Keep your messages blunt and to the point. She doesn't care about you - She just wants your attention.

Deboragh · 09/04/2025 21:45

Meem321 · 08/04/2025 14:03

Ffs, she's 41. Please don't infantilise her.

What do you expect from a man on a woman's website.

Curlycurio · 09/04/2025 22:48

So many of her comments are totally inappropriate when in a relationship with someone else.

One thing is clear - she has no integrity.

Ohnobackagain · 09/04/2025 23:26

@Comedycook @Allthegoodhorses I think it’s the myers-briggs personality types, or similar

Laura95167 · 09/04/2025 23:36

Cherrybake11 · 08/04/2025 19:56

I see your point I really do. I am very good at slamming doors lol. What's threw me a curveball here is that this started off as friendship and has suddenly changed to the point that I'm confused. I can give you examples where women have come into my life and shown interest, I have seen unhealthy behaviour/patterns and chose myself and my mental health everytime. I am well aware of what codependency is having been in a codependent relationship a long time. The women in question has given me zero red flags for 4.5yrs, it's all very odd if I'm honest.

She's engaged but she's calling you her soul mate.
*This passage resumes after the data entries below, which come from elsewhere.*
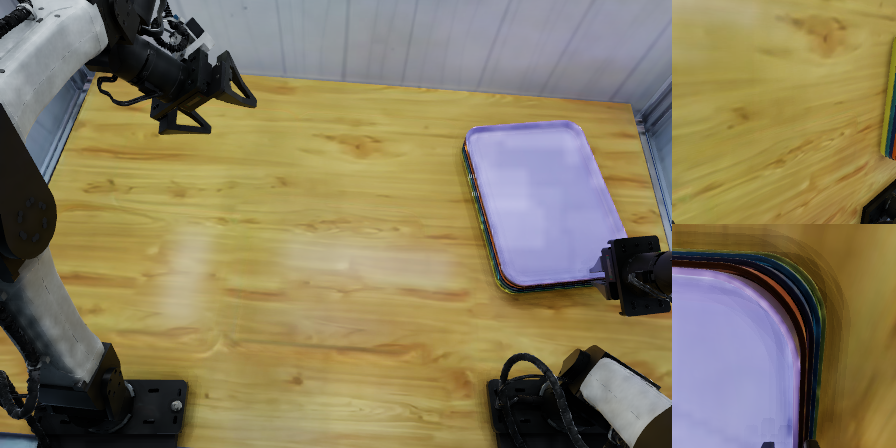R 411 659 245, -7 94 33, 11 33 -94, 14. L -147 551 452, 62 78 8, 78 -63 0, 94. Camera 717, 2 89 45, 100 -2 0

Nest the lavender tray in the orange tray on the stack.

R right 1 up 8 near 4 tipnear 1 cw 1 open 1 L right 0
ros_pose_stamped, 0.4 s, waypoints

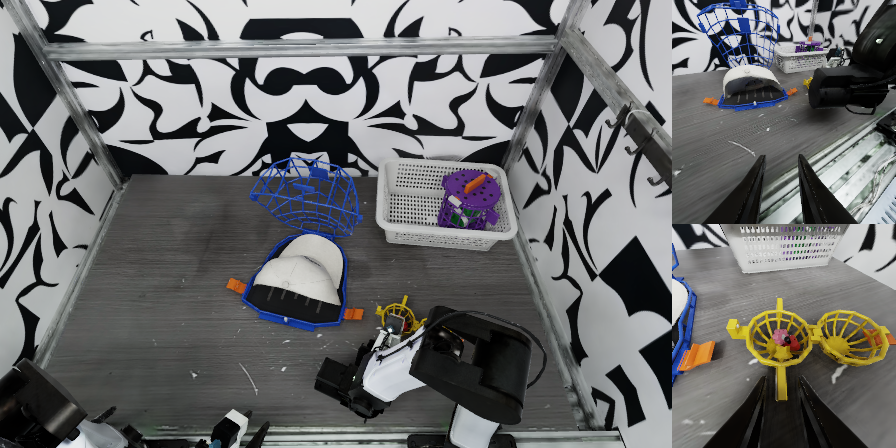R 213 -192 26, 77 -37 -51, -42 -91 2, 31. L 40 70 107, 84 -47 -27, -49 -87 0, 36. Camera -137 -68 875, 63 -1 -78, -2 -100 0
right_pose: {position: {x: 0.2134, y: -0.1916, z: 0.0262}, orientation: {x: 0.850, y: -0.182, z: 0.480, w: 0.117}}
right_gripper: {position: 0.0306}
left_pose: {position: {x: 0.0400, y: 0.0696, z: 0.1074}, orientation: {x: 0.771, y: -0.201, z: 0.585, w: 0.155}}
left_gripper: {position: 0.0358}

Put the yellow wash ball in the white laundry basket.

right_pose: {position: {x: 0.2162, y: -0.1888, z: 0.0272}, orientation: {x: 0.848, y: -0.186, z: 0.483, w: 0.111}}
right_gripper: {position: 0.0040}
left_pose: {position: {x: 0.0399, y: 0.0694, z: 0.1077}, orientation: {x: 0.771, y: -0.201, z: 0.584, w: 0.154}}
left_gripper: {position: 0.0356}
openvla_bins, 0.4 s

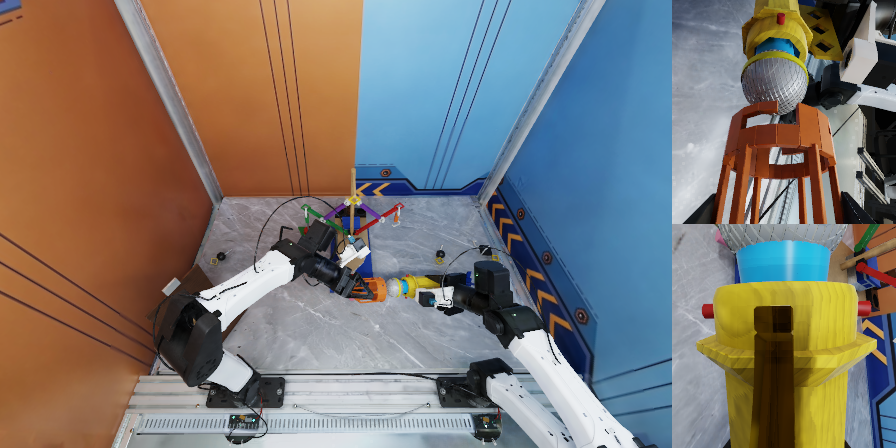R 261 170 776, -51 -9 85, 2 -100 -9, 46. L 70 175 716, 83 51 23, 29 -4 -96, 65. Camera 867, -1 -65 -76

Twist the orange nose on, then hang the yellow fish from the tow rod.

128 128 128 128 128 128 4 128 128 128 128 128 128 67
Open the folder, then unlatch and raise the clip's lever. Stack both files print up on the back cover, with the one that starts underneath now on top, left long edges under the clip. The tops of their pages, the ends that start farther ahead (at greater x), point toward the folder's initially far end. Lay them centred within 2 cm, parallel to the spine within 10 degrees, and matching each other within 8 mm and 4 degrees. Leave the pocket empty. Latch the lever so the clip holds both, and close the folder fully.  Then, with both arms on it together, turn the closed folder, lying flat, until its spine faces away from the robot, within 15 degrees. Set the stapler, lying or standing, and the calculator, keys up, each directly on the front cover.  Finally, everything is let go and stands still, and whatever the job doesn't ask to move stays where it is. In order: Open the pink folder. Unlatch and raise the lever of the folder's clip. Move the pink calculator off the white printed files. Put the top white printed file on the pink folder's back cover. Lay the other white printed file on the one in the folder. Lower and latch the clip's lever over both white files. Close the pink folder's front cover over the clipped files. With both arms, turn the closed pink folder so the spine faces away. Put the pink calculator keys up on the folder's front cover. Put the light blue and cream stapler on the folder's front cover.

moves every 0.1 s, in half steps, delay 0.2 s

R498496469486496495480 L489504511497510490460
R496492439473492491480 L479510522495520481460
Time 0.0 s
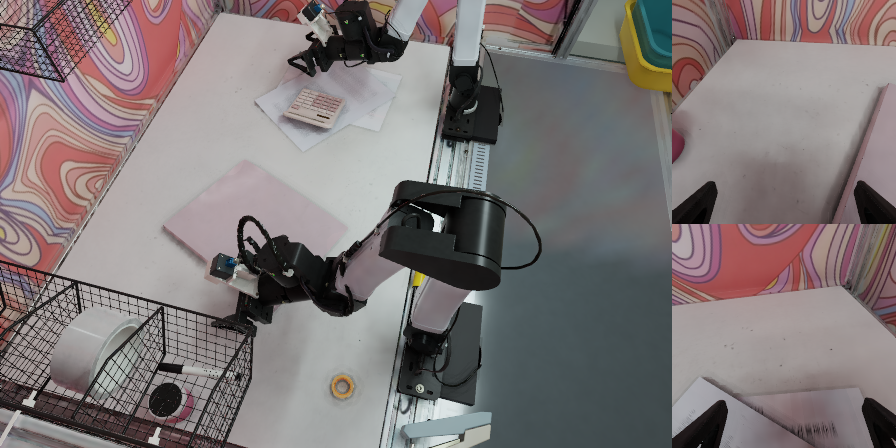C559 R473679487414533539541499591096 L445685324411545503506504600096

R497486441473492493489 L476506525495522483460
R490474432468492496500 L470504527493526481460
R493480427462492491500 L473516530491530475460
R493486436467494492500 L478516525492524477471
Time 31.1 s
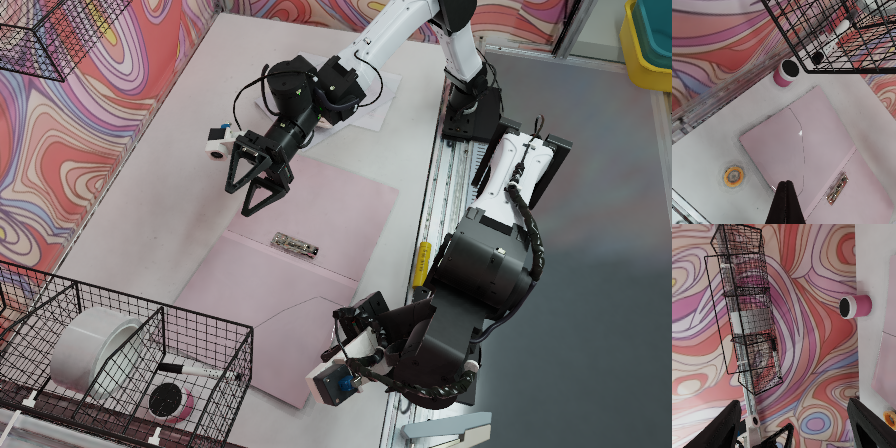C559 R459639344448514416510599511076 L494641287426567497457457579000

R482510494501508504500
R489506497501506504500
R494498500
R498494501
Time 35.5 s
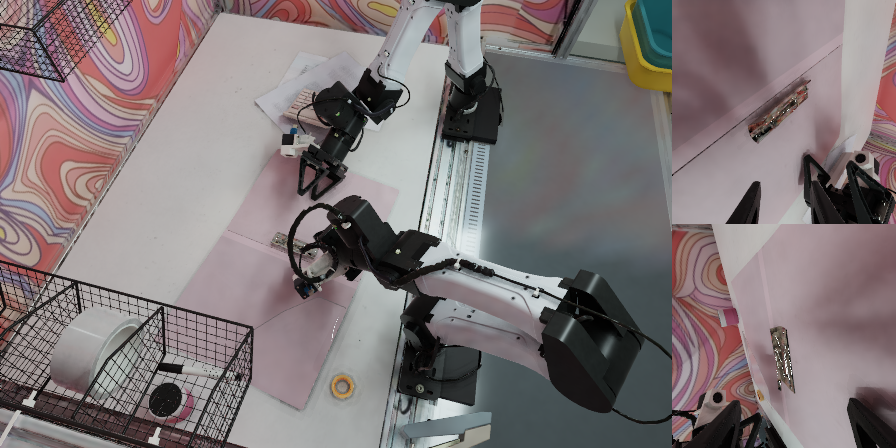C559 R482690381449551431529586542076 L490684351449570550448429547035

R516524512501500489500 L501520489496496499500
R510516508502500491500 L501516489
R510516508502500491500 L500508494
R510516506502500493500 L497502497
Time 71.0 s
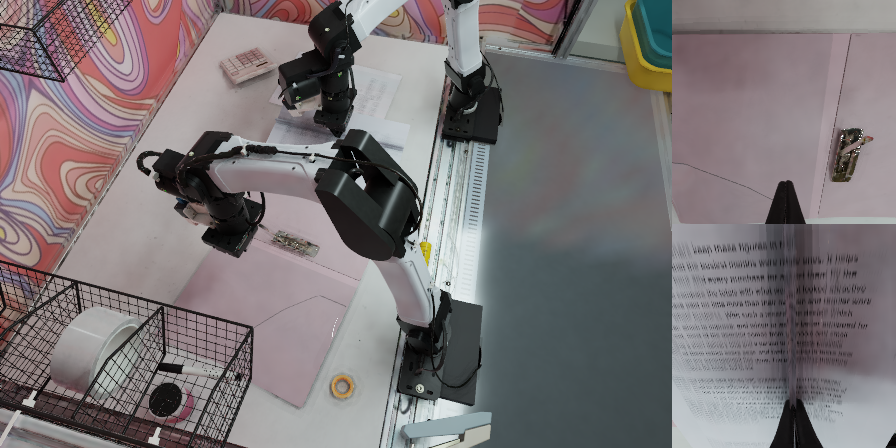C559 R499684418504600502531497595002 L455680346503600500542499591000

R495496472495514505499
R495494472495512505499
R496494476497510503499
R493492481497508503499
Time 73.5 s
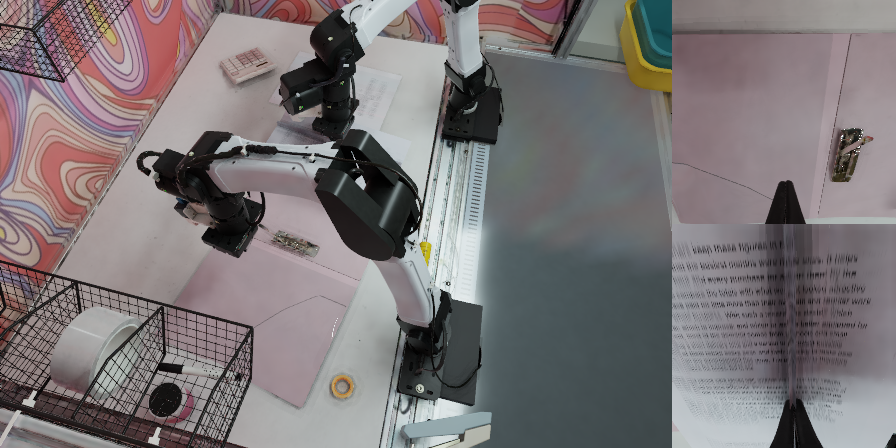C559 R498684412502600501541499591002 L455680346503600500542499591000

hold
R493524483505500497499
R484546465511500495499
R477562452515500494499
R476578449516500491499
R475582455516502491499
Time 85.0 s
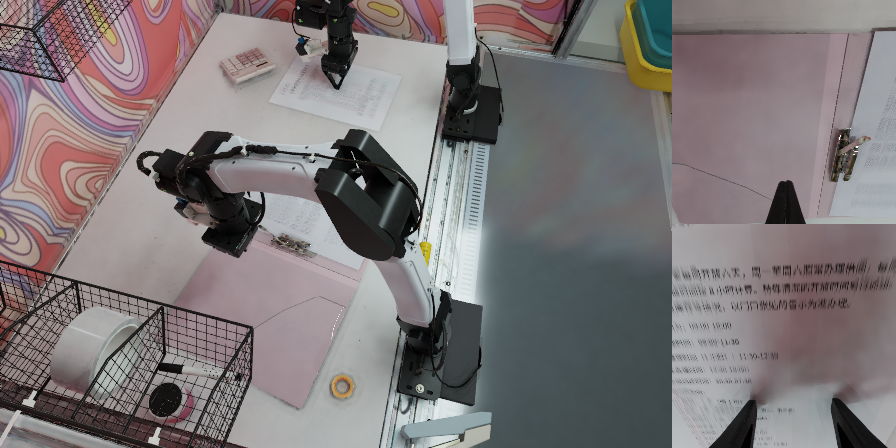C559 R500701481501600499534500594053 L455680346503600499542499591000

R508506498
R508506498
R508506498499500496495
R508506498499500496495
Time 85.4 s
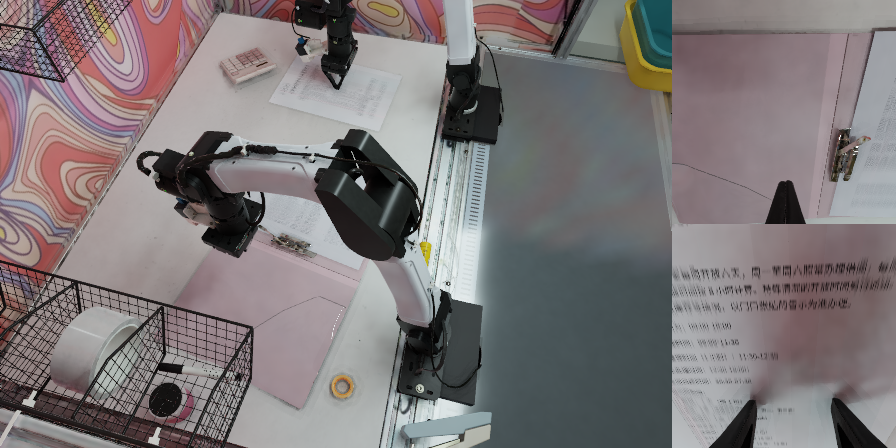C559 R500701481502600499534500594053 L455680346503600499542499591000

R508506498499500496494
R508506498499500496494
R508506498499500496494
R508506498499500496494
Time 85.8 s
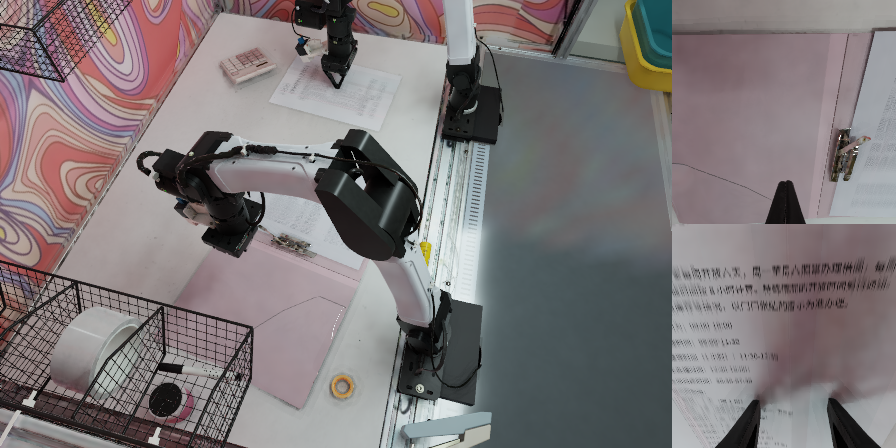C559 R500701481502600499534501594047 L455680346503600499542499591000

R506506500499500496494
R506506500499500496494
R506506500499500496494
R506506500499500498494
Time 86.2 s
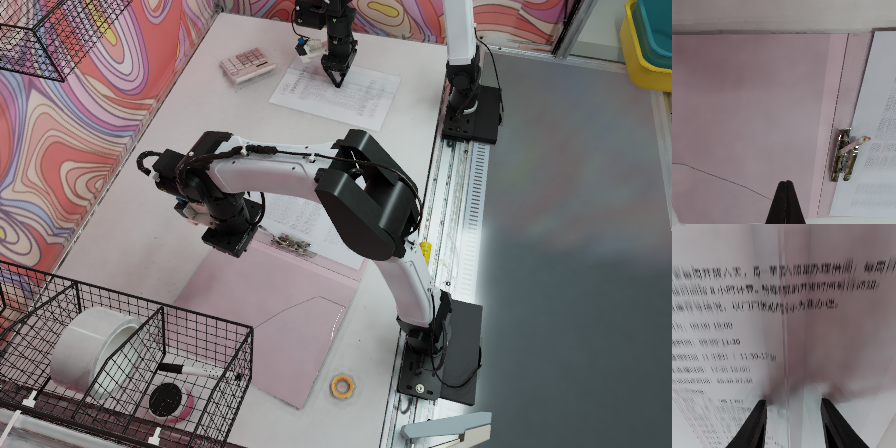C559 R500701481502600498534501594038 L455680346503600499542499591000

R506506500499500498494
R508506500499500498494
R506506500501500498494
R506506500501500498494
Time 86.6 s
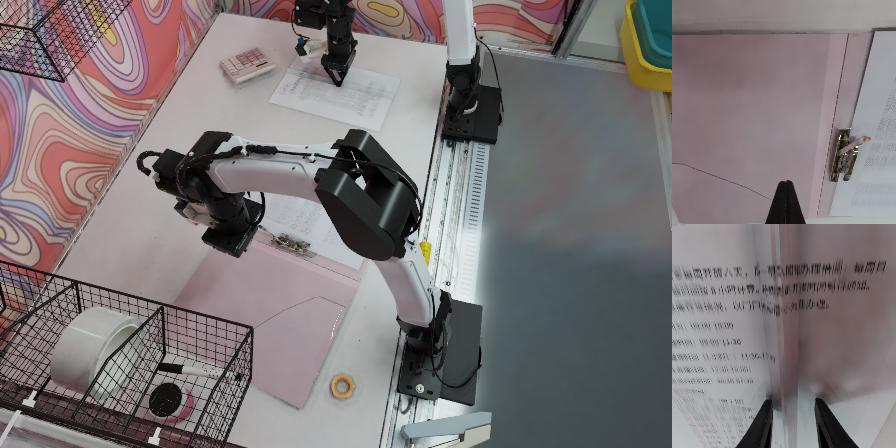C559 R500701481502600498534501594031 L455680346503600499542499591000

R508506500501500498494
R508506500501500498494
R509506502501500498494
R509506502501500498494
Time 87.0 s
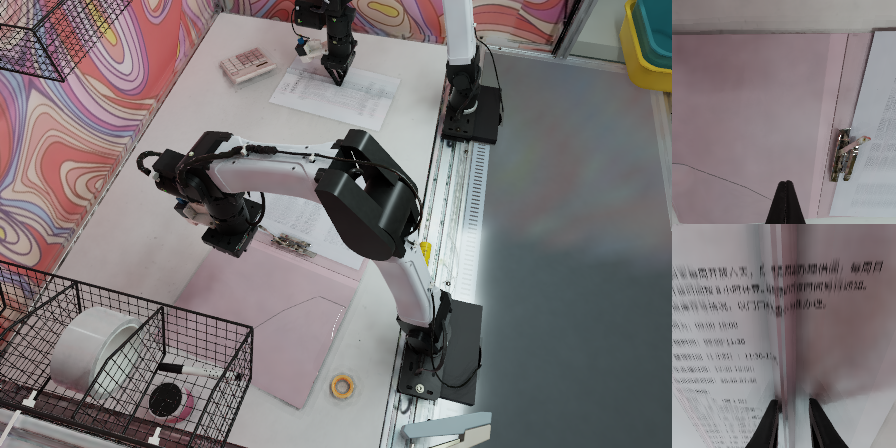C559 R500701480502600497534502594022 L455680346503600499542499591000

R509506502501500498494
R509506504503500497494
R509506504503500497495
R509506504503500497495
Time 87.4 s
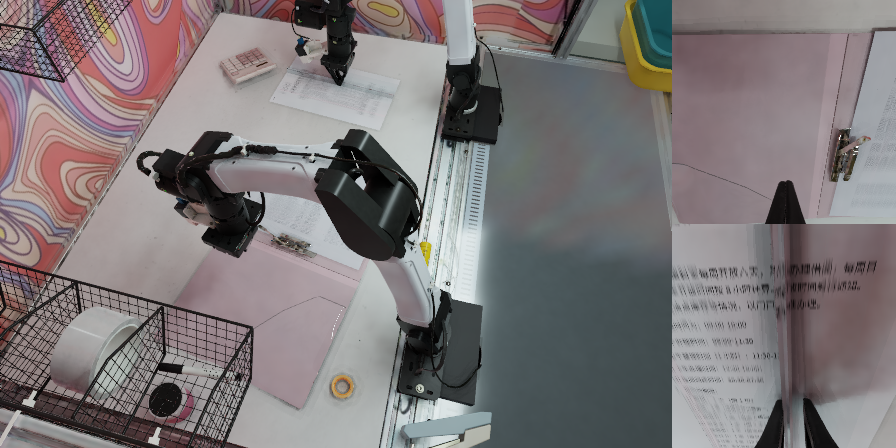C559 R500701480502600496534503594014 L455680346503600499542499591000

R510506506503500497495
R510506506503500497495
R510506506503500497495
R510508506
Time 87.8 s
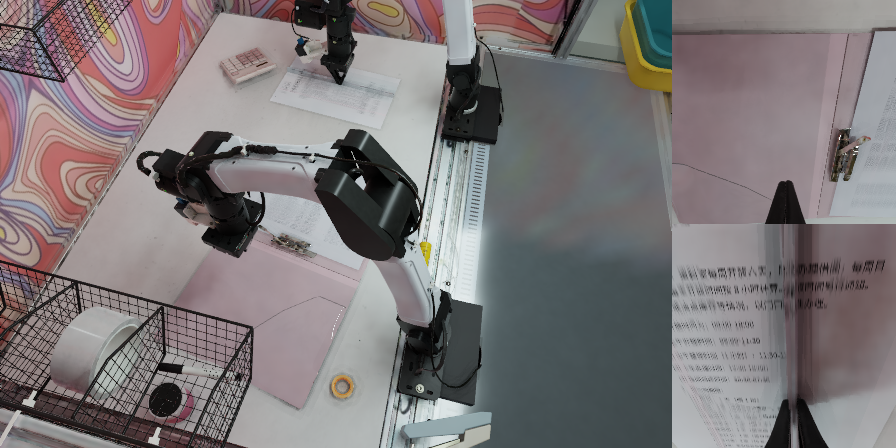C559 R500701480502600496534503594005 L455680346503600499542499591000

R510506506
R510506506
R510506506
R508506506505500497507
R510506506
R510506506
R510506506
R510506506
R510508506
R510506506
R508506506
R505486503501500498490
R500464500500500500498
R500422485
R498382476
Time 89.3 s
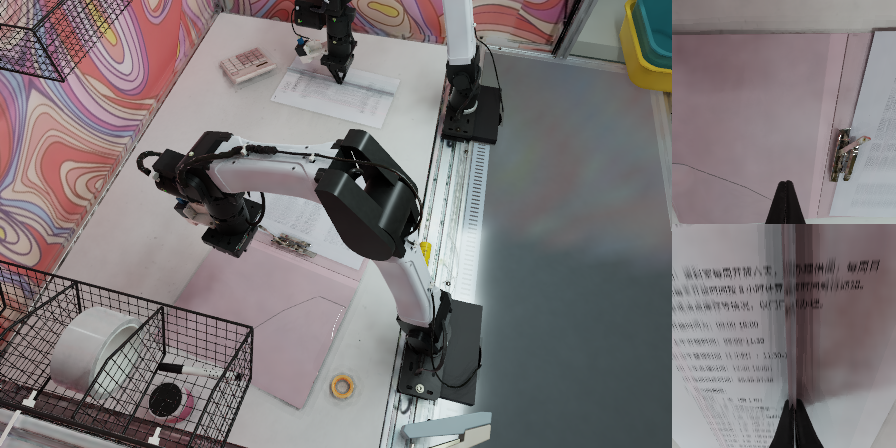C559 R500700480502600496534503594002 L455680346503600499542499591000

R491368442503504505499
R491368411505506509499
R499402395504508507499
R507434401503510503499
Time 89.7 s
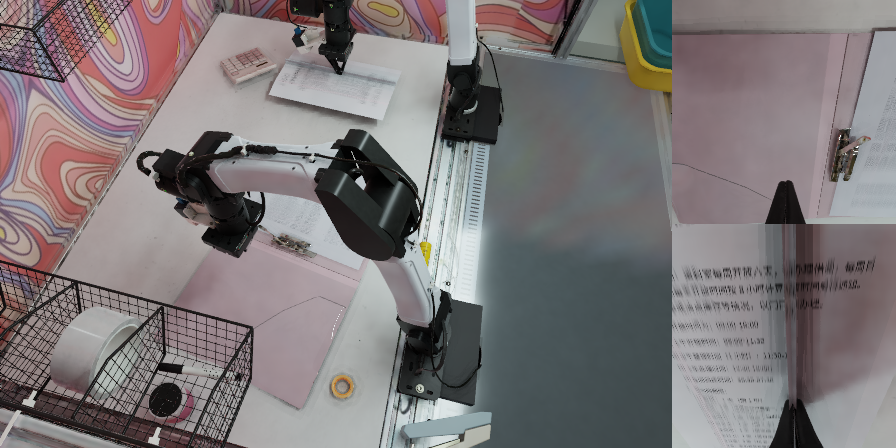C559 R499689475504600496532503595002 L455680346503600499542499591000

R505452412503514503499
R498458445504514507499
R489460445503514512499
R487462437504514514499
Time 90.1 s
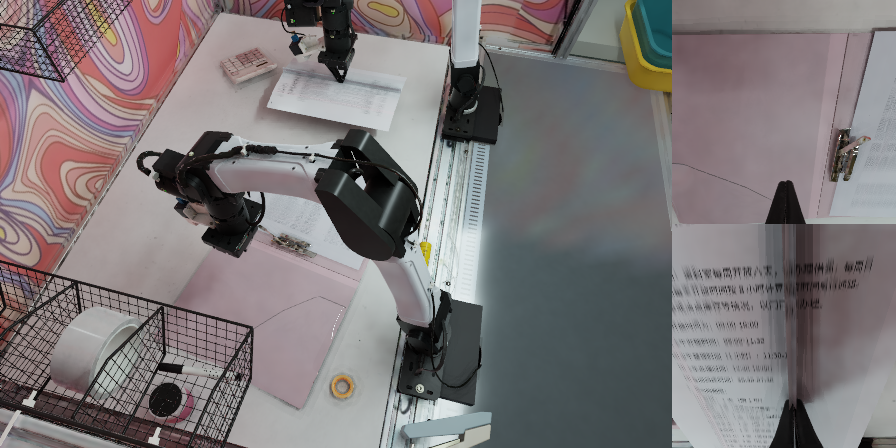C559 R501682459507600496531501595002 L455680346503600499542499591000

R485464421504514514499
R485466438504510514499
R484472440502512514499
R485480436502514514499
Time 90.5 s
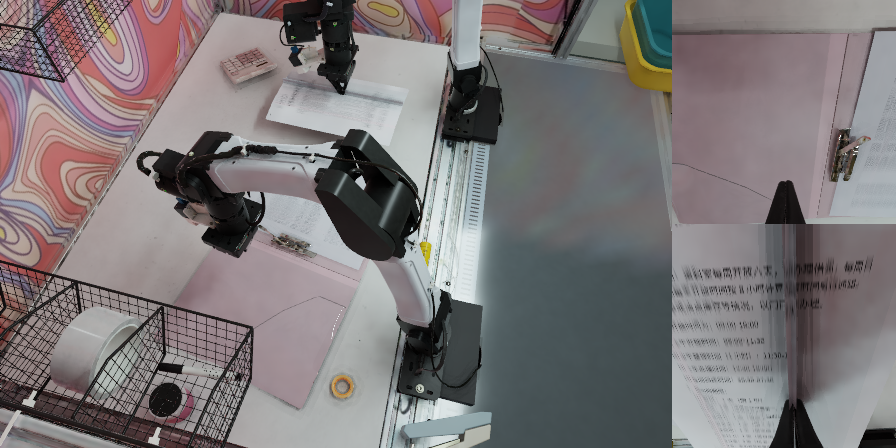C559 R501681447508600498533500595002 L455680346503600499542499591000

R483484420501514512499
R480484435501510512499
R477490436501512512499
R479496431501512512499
She texts and specific times that you've picked up a pattern and noticed there's times she repeatedly avoids texting you

She blows hot and cold

She says your friendship has grown but loves her fiance unconditionally

You're telling us you're feeling confused by her behaviour

AND... and you see no red flags?

shuggles · 09/04/2025 23:45

@Cherrybake11 TLDR girl I like is sending mixed signals.

No she isn't. She has not said anything that would even remotely suggest any kind of attraction.

We are so alike
I have connected to you
If I were single we would go on holiday
We are soulmates, but just friends
We understand one another

These are things that friends say to each other. This is just a friendship.

At the age of 44, you should really know better than to think that any woman being friendly is coming onto you. A friendly woman is just that- a friendly woman.

FairKoala · 10/04/2025 00:07

Cherrybake11 · 08/04/2025 19:35

It appears so yes sadly. This is why I'm so confused I think, this is what they do to you, it's like deja vu, it's all making sense now. But, at least I can acknowledge it and stay away, much better than not seeing it, trust me. I defended my exw for 18mths afterwards, therapy saved me lol. I went there to find out what was wrong with me only to be told I needed to get myself and my children away from that woman.

If you believe in these tests so much why aren’t you learning from them. Why bother wasting your money on therapy if you cannot change the person you are.

You say you volunteer helping others to escape abuse who just happen to be the MB personality type who get into abusive relationships

Why bother if people are just going to march back in and do the same thing again because they are a certain personality type and can’t help themselves
I would say deep down you have an ego that leaves you open to being manipulated.

Everything you say is about what someone is doing to you. Rather you taking control of situations
I think you know deep down those people who are manipulating you or trying to and you have to ask yourself what feelings comes over you that makes you stay and be their toy

Pippyls67 · 10/04/2025 00:17

She very definitely does like you and sees you as ideal ‘partner’ material. But it’s very very obvious that the sexual chemistry and physical attraction element is not there for her. She loves everything you give in the emotional sense but is not prepared to sacrifice her need for physical and sexual compatibility. She gets this from her fiancé but quite likely not enough of the ‘friendship’ and feeling of being appreciated that you clearly provide for her. It’s a bit of a case of best if both worlds at present for her. You can’t blame her - you’re very generous with your attention to her. She doesn’t want a deeper, sexual relationship or partnership with you though I’m afraid. Sorry Op.